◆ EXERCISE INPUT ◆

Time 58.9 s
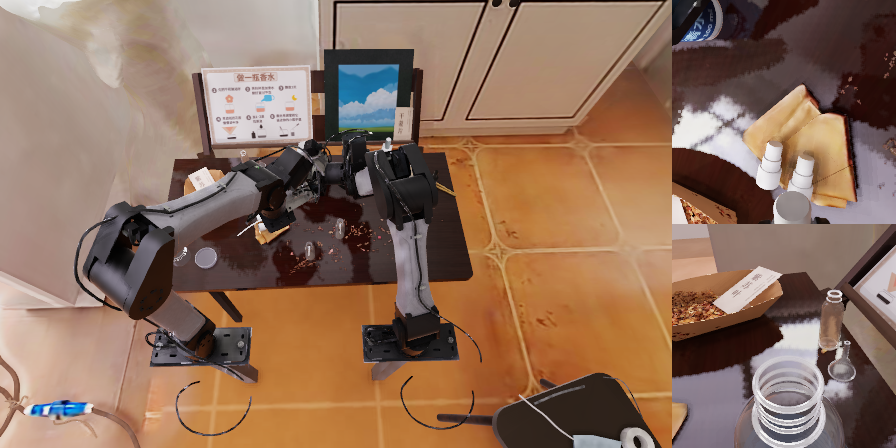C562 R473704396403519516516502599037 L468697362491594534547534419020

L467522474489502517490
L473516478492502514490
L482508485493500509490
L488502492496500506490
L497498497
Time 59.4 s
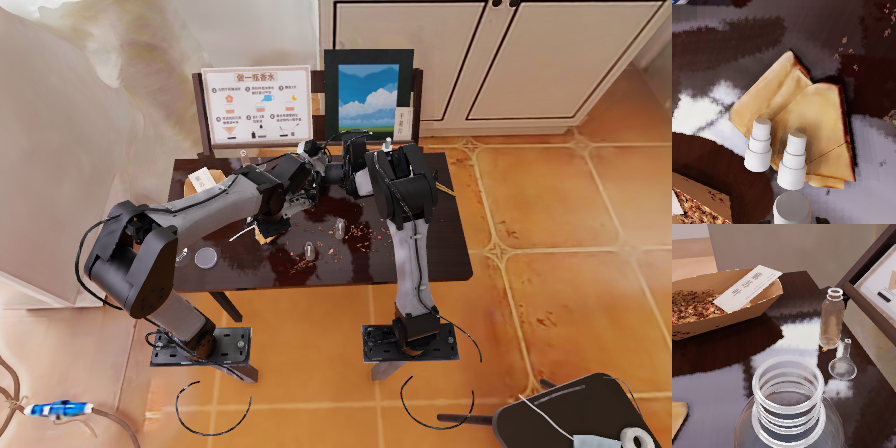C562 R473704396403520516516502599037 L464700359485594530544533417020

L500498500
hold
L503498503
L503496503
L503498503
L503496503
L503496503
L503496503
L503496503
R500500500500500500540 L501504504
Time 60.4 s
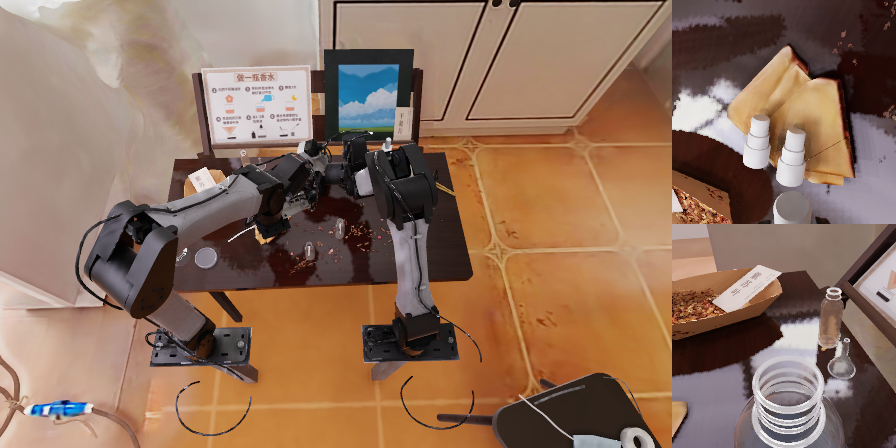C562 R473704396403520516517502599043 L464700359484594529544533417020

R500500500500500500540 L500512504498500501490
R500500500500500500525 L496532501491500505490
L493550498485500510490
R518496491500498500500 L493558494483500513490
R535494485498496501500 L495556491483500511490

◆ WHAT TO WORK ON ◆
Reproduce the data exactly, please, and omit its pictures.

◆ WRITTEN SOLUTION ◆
Time 58.9 s
C562 R473704396403519516516502599037 L468697362491594534547534419020

L467522474489502517490
L473516478492502514490
L482508485493500509490
L488502492496500506490
L497498497
Time 59.4 s
C562 R473704396403520516516502599037 L464700359485594530544533417020

L500498500
hold
L503498503
L503496503
L503498503
L503496503
L503496503
L503496503
L503496503
R500500500500500500540 L501504504
Time 60.4 s
C562 R473704396403520516517502599043 L464700359484594529544533417020

R500500500500500500540 L500512504498500501490
R500500500500500500525 L496532501491500505490
L493550498485500510490
R518496491500498500500 L493558494483500513490
R535494485498496501500 L495556491483500511490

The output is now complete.